In 2020, I curated an exhibition and wrote an essay entitled Narrative/Abstraction/ Iteration for The Bascom Center for Visual Arts in Highlands, NC (April – August 2020) and in 2019 wrote a catalogue essay, Cacophony Without Dissonance—Southern Strands: North Carolina Fiber Art, (July 2019) for the Blowing Rock Art and History Museum. I have served on juries for the SouthArts Southern Prize (2020), Monson Arts Residency Program (2019), the Society of Arts and Crafts Show (2019), the Smithsonian Women’s Show (2018), the Florida Craftsman Show (2018), and the National Endowment for the Arts State and Regional Organization panel (2018-2019). My work has been shown at the Cary Arts Center in 2021, the USCB Sea Islands Gallery in 2022, and I participate in the summer and winter Toe River Arts Studio Tours.
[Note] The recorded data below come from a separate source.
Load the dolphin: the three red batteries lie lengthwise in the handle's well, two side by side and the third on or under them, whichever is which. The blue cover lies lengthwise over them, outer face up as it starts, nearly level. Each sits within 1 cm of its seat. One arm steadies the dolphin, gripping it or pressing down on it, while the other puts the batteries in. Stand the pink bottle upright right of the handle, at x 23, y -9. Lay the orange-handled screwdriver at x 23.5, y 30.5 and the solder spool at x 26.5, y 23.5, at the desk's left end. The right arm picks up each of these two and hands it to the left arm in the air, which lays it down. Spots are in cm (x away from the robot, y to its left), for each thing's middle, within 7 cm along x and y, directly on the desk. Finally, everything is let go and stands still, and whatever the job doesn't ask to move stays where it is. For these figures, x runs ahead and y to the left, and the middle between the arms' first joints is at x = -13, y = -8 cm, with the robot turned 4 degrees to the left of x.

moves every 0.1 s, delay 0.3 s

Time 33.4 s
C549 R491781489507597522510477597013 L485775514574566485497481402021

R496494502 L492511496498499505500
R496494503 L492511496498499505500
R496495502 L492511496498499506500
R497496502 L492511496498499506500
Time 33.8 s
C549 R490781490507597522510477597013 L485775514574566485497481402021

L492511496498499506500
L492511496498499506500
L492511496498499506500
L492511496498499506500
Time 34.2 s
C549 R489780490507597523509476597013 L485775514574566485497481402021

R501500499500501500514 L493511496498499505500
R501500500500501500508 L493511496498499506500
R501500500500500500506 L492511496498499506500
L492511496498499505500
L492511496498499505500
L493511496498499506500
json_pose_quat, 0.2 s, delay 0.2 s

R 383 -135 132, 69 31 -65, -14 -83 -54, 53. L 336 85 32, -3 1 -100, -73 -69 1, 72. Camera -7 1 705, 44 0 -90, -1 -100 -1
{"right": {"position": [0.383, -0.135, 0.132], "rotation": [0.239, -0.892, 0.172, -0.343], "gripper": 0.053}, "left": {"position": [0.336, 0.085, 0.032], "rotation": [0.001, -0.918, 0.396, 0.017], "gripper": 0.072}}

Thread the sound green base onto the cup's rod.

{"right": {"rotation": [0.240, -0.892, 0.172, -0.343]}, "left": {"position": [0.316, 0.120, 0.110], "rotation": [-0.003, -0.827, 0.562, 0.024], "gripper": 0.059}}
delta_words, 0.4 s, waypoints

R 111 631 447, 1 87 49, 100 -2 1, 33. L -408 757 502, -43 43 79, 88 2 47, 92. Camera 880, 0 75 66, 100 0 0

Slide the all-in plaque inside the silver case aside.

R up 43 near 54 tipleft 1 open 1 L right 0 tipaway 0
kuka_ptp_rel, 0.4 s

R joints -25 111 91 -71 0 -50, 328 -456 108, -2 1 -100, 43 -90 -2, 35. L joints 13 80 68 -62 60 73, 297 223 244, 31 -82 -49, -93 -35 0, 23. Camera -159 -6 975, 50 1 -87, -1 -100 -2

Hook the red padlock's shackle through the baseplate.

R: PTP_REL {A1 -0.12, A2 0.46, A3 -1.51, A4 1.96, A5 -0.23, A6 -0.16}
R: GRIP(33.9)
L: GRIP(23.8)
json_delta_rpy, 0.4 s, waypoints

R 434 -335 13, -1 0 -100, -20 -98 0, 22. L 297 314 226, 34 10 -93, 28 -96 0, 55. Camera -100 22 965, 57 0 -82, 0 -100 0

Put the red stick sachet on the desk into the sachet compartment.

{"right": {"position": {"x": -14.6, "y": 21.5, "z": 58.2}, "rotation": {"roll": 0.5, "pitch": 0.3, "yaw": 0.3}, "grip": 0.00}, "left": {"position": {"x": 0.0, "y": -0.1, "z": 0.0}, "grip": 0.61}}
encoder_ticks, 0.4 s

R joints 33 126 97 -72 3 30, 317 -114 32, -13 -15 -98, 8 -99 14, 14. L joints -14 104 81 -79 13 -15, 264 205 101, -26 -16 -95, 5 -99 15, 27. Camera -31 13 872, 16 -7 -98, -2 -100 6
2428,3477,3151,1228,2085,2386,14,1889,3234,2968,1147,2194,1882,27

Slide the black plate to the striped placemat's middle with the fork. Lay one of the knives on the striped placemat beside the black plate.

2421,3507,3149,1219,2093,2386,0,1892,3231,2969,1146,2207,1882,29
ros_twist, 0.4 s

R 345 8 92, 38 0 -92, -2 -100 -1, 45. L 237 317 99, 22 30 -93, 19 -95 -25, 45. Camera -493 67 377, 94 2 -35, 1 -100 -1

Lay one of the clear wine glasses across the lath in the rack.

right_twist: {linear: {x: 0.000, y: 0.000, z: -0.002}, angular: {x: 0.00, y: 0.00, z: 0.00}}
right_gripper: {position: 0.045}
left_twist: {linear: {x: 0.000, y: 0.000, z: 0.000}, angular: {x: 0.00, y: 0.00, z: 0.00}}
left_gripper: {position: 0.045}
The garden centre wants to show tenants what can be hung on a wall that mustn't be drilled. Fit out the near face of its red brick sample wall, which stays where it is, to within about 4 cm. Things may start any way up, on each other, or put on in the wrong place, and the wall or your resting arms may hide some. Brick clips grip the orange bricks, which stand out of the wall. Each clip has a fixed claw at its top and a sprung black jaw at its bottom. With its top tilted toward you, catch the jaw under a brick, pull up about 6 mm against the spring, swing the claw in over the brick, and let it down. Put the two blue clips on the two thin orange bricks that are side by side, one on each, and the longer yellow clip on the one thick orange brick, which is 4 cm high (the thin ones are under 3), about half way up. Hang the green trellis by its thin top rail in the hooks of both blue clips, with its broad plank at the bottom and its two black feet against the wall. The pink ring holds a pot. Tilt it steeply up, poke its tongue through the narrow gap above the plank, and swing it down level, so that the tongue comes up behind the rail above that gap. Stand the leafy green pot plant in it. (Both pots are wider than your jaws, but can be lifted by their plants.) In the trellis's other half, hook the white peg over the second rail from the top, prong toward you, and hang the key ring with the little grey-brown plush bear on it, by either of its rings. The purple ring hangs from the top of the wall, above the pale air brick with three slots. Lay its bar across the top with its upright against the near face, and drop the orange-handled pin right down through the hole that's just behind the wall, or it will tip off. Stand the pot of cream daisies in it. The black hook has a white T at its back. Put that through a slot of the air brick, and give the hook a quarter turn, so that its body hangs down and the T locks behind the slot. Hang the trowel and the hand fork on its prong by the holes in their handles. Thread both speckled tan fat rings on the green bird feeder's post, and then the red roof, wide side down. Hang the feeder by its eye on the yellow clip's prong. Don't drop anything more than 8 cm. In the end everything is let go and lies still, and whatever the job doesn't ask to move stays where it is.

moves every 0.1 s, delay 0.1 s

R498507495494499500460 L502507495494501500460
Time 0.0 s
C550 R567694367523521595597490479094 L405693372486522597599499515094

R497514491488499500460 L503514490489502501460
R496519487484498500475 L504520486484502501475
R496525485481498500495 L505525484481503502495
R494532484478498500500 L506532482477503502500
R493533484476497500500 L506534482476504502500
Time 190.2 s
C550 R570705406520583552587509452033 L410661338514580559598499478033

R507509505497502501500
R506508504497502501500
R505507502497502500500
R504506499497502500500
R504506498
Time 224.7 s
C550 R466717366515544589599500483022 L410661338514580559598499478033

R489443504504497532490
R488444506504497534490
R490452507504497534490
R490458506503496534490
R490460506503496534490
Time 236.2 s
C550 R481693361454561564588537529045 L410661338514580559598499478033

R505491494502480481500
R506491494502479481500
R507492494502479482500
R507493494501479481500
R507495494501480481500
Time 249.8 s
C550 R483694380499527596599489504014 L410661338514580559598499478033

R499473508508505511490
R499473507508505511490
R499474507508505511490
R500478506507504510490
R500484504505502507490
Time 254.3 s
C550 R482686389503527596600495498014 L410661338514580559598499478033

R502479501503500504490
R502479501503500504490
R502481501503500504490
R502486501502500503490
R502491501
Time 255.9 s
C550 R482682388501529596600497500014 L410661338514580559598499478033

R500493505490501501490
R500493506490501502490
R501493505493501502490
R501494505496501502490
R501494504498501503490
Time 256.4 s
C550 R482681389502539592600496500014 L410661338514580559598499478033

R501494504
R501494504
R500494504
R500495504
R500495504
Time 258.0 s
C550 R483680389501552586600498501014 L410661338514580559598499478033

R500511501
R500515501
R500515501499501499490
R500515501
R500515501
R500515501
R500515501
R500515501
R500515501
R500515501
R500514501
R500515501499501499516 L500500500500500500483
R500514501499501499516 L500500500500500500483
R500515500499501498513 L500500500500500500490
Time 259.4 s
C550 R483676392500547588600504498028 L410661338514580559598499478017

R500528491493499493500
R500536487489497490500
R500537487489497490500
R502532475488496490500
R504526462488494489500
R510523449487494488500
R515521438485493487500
Last and most relevant to my work: meaningful hours were spent in the Penland Winter Residency in January 2018 and 2019 as well as in the numerous workshops in lithography (Deborah Chaney, Althea Murphy-Price, Aaron Coleman), in woodcuts (Keiji Shinohara, Yoonmi Nam, Annie Silverman) and monoprints (Stu Kestenbaum and Susan Webster, Kristen Martincic, Andy Rubin, Jan Serr.)

The subject or focus of my work is drawn from landscape and still life traditions, observation of the world closest to me, and a love of pattern. I feel most connected to myself when I am lost in the act of drawing.